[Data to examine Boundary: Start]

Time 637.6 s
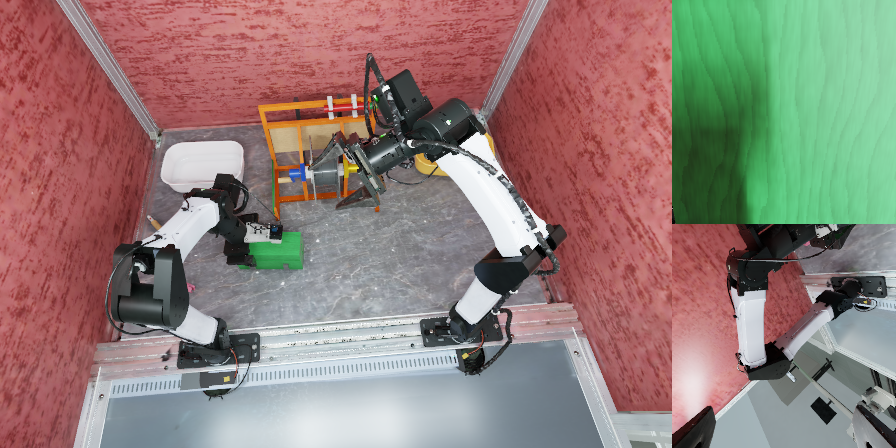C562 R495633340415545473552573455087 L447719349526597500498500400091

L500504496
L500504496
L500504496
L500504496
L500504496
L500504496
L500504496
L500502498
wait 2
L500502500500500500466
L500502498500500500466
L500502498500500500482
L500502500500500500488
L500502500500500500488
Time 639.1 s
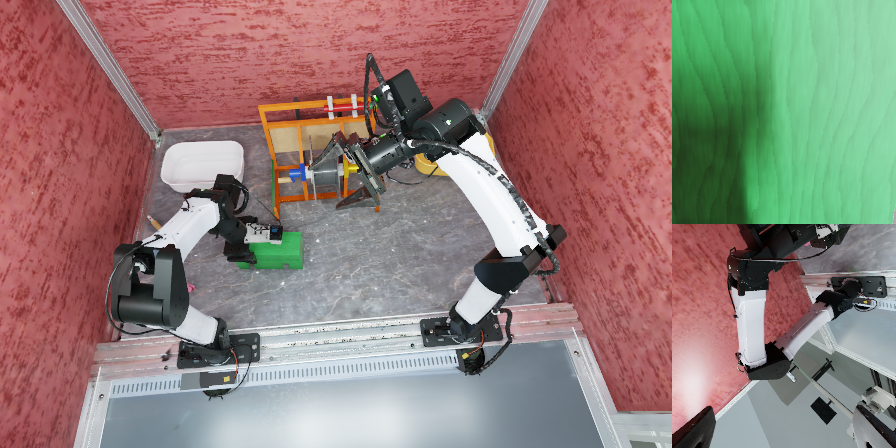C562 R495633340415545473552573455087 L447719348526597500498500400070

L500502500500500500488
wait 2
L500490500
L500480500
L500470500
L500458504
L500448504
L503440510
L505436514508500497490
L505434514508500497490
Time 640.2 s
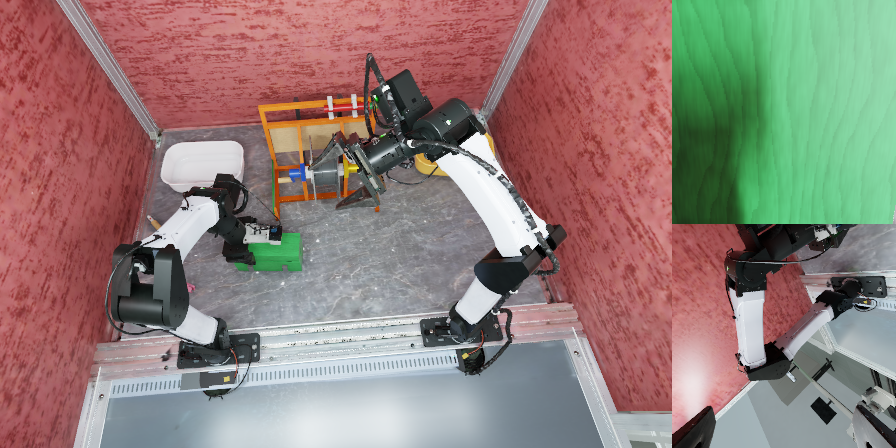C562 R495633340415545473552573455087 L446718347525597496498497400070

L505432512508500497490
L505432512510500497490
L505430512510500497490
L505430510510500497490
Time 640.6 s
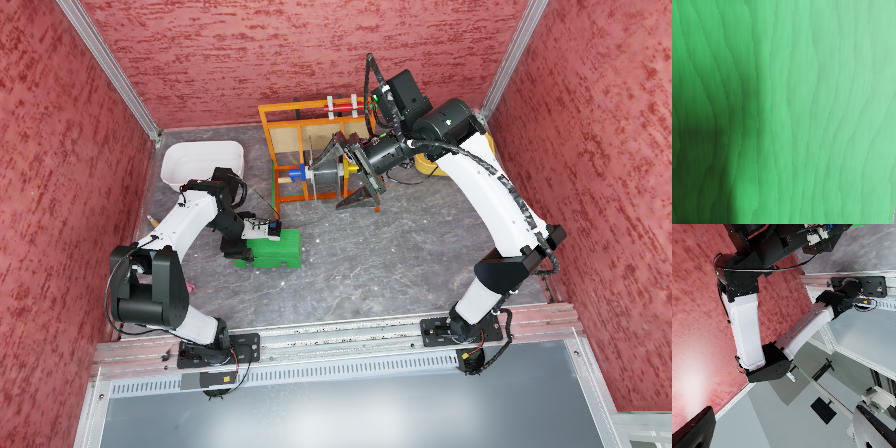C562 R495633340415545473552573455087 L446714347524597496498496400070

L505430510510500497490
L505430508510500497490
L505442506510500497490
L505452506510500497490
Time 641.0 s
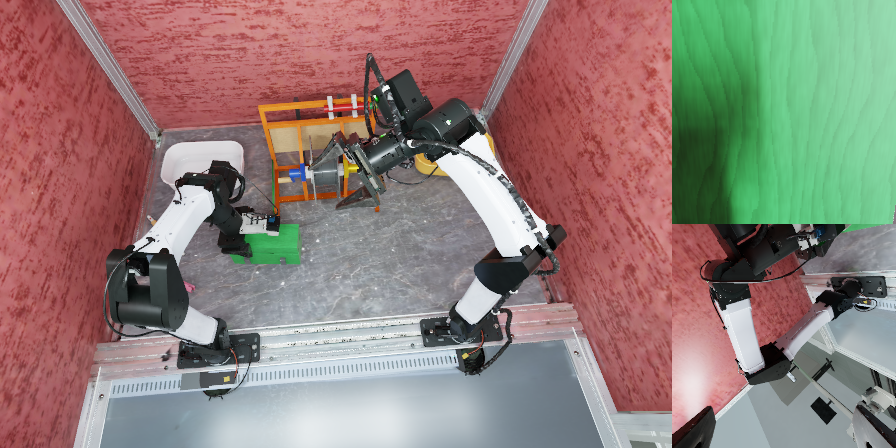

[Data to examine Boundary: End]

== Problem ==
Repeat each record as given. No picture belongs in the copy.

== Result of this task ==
Time 637.6 s
C562 R495633340415545473552573455087 L447719349526597500498500400091

L500504496
L500504496
L500504496
L500504496
L500504496
L500504496
L500504496
L500502498
wait 2
L500502500500500500466
L500502498500500500466
L500502498500500500482
L500502500500500500488
L500502500500500500488
Time 639.1 s
C562 R495633340415545473552573455087 L447719348526597500498500400070

L500502500500500500488
wait 2
L500490500
L500480500
L500470500
L500458504
L500448504
L503440510
L505436514508500497490
L505434514508500497490
Time 640.2 s
C562 R495633340415545473552573455087 L446718347525597496498497400070

L505432512508500497490
L505432512510500497490
L505430512510500497490
L505430510510500497490
Time 640.6 s
C562 R495633340415545473552573455087 L446714347524597496498496400070

L505430510510500497490
L505430508510500497490
L505442506510500497490
L505452506510500497490
Time 641.0 s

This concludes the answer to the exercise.